Cette constitution ne sera pas modifiée pour empêcher qui que ce soit d’être candidat

ADO a en revanche semblé repousser l’idée de réintroduire une limite d’âge de 75 ans pour pouvoir briguer la présidence, ce qui empêcherait Bédié, Gbagbo et lui-même d’être candidat. Jeudi soir, lors d’une rencontre avec les cadres de la région, à laquelle participaient deux cadres du PDCI, Gaston Ouassenan Koné et Jean-Louis Billon, il a assuré que « cette constitution ne sera pas modifiée pour empêcher qui que ce soit d’être candidat ».

« Je voudrais donc rassurer les uns et les autres.

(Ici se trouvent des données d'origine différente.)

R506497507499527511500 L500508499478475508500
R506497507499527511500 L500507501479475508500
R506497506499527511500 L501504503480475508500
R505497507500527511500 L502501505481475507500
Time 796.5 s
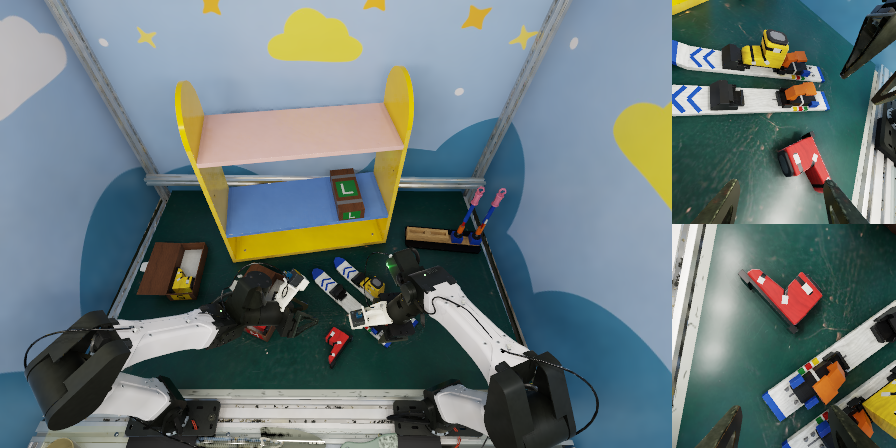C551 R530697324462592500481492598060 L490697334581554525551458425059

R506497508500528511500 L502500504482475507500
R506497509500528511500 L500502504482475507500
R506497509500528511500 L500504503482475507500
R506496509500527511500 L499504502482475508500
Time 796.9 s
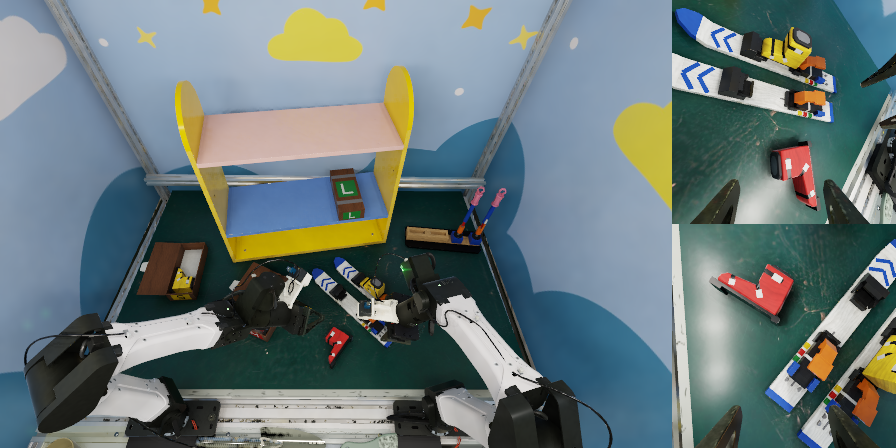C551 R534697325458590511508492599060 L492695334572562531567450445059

Mon général, je vous rassure qu’il n’y aura pas d’exclusion. Je m’adresse à vous parce-que vous et moi avons plus de 75 ans. C’est pour cela que je le dis. On est en famille, donc on peut tout se dire. Il faut donc qu’on s’entende », a poursuivi le président en s’adressant directement au général Ouassénan.

Ouattara a enfin affirmé que la commission électorale actuelle organisera bien les élections de 2020. « Le gouvernement a fait des propositions, a discuté avec les partis politiques pendant six mois. Cette CEI [Commission électorale indépendante, ndlr] est plus équilibrée que la précédente, celle qui a organisé les élections de 2015. Elle organisera celles de 2020.Il n’y aura pas de retour en arrière », a déclaré le chef de l’État ivoirien.

La nouvelle CEI est contestée par une grande parti de l’opposition, dont le FPI de Gbagbo et le PDCI, qui ont refusé de l’intégrer et la juge encore déséquilibrée en faveur du pouvoir.